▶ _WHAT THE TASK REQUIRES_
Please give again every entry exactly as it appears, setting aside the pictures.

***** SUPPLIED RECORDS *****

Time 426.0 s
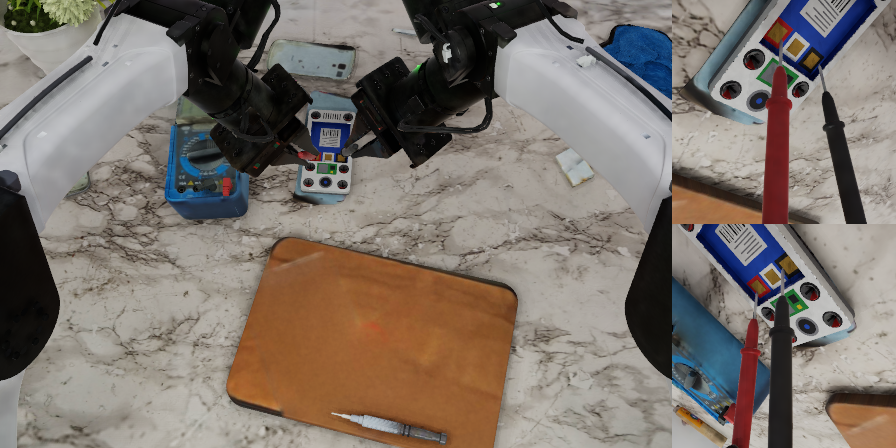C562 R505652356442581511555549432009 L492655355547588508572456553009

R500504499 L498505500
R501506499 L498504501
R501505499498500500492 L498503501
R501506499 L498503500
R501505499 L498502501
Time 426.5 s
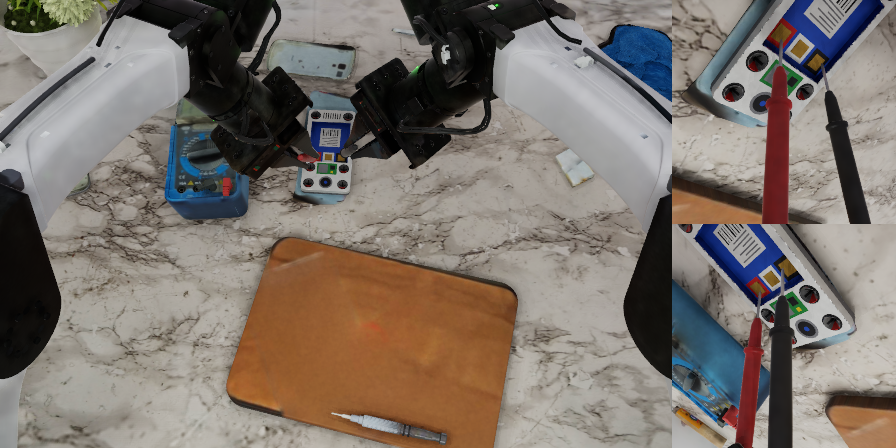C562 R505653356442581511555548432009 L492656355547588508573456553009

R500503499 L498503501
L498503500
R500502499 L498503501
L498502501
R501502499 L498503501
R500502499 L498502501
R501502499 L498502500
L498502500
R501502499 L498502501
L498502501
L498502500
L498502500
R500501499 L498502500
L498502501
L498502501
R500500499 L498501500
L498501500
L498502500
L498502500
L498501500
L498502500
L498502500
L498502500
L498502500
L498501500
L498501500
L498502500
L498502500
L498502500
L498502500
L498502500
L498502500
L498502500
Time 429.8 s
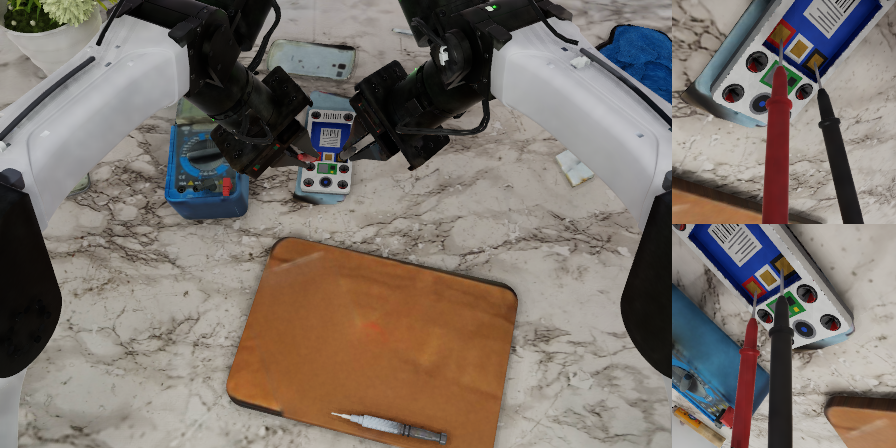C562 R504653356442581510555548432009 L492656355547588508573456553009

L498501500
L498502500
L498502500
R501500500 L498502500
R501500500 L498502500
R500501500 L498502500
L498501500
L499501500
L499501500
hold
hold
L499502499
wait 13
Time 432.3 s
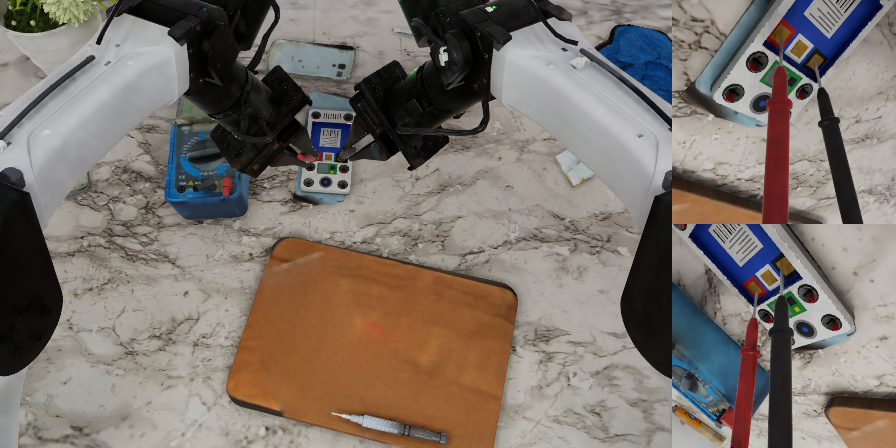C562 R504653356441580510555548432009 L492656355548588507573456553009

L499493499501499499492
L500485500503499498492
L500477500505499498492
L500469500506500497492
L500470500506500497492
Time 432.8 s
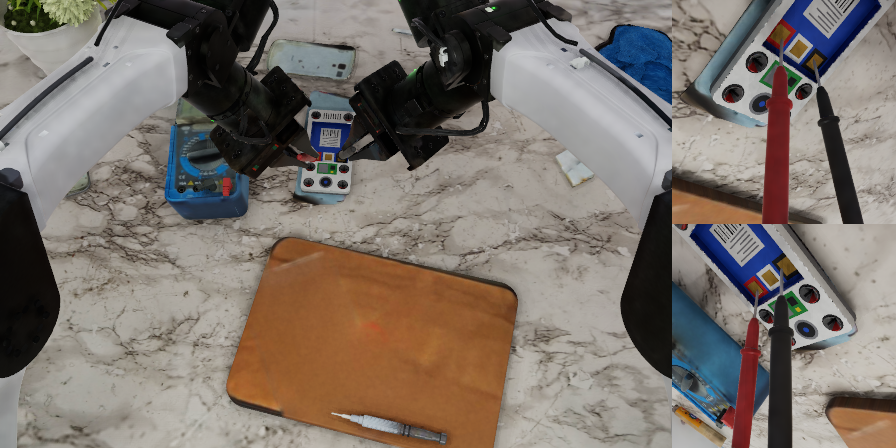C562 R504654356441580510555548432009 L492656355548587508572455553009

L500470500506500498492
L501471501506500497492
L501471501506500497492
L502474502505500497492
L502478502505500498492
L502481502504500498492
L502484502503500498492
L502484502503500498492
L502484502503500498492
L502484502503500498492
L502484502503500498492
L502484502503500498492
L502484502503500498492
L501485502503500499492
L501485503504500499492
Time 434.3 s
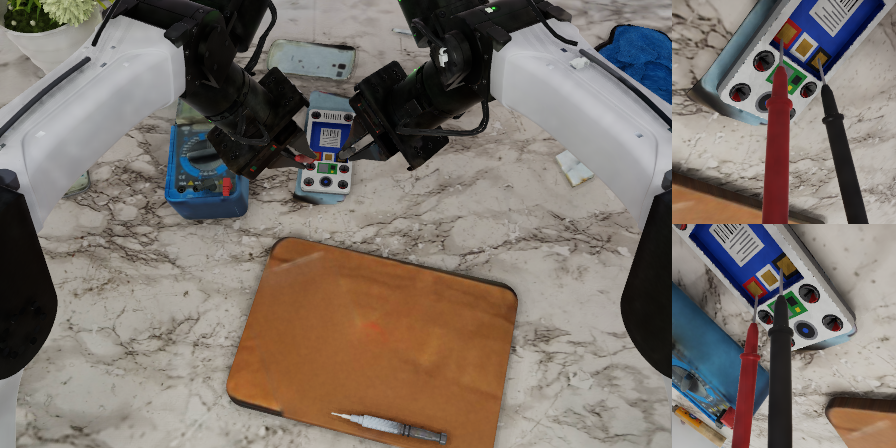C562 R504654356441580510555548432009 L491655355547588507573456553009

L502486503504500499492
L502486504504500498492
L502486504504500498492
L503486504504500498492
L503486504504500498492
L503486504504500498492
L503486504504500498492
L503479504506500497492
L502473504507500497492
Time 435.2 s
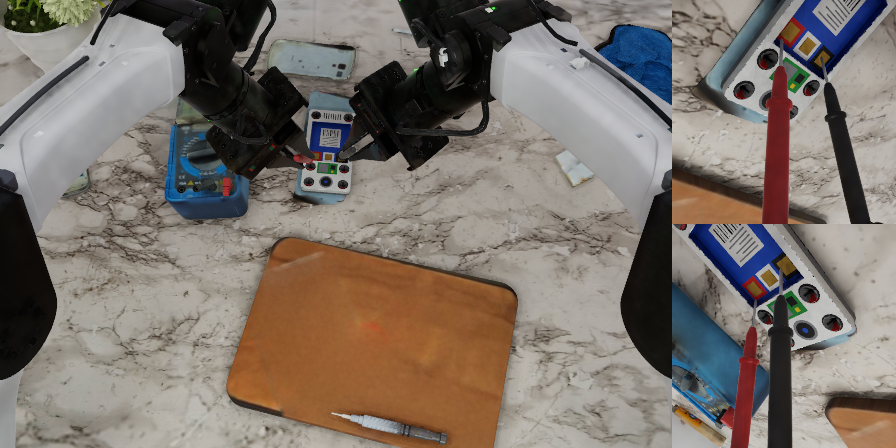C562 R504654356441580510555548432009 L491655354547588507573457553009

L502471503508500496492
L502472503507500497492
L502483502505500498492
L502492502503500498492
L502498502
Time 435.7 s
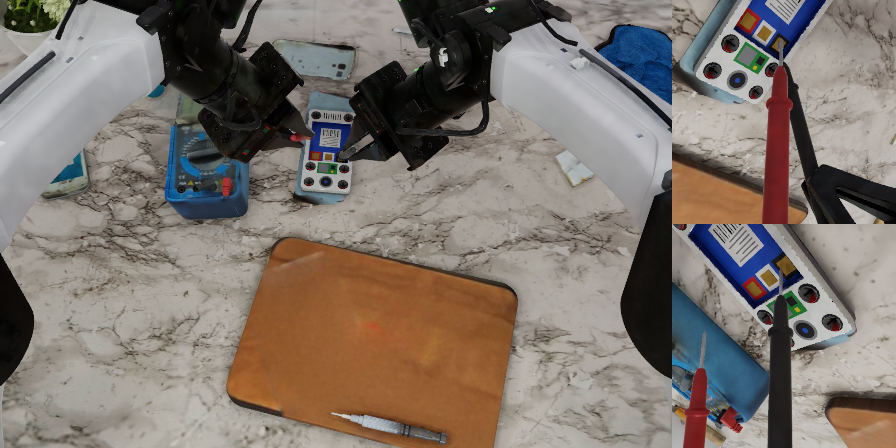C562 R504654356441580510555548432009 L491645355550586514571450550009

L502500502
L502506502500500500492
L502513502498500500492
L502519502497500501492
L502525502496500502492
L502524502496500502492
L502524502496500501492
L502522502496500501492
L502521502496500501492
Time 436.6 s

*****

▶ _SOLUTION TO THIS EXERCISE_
Time 426.0 s
C562 R505652356442581511555549432009 L492655355547588508572456553009

R500504499 L498505500
R501506499 L498504501
R501505499498500500492 L498503501
R501506499 L498503500
R501505499 L498502501
Time 426.5 s
C562 R505653356442581511555548432009 L492656355547588508573456553009

R500503499 L498503501
L498503500
R500502499 L498503501
L498502501
R501502499 L498503501
R500502499 L498502501
R501502499 L498502500
L498502500
R501502499 L498502501
L498502501
L498502500
L498502500
R500501499 L498502500
L498502501
L498502501
R500500499 L498501500
L498501500
L498502500
L498502500
L498501500
L498502500
L498502500
L498502500
L498502500
L498501500
L498501500
L498502500
L498502500
L498502500
L498502500
L498502500
L498502500
L498502500
Time 429.8 s
C562 R504653356442581510555548432009 L492656355547588508573456553009

L498501500
L498502500
L498502500
R501500500 L498502500
R501500500 L498502500
R500501500 L498502500
L498501500
L499501500
L499501500
hold
hold
L499502499
wait 13
Time 432.3 s
C562 R504653356441580510555548432009 L492656355548588507573456553009

L499493499501499499492
L500485500503499498492
L500477500505499498492
L500469500506500497492
L500470500506500497492
Time 432.8 s
C562 R504654356441580510555548432009 L492656355548587508572455553009

L500470500506500498492
L501471501506500497492
L501471501506500497492
L502474502505500497492
L502478502505500498492
L502481502504500498492
L502484502503500498492
L502484502503500498492
L502484502503500498492
L502484502503500498492
L502484502503500498492
L502484502503500498492
L502484502503500498492
L501485502503500499492
L501485503504500499492
Time 434.3 s
C562 R504654356441580510555548432009 L491655355547588507573456553009

L502486503504500499492
L502486504504500498492
L502486504504500498492
L503486504504500498492
L503486504504500498492
L503486504504500498492
L503486504504500498492
L503479504506500497492
L502473504507500497492
Time 435.2 s
C562 R504654356441580510555548432009 L491655354547588507573457553009

L502471503508500496492
L502472503507500497492
L502483502505500498492
L502492502503500498492
L502498502
Time 435.7 s
C562 R504654356441580510555548432009 L491645355550586514571450550009

L502500502
L502506502500500500492
L502513502498500500492
L502519502497500501492
L502525502496500502492
L502524502496500502492
L502524502496500501492
L502522502496500501492
L502521502496500501492
Time 436.6 s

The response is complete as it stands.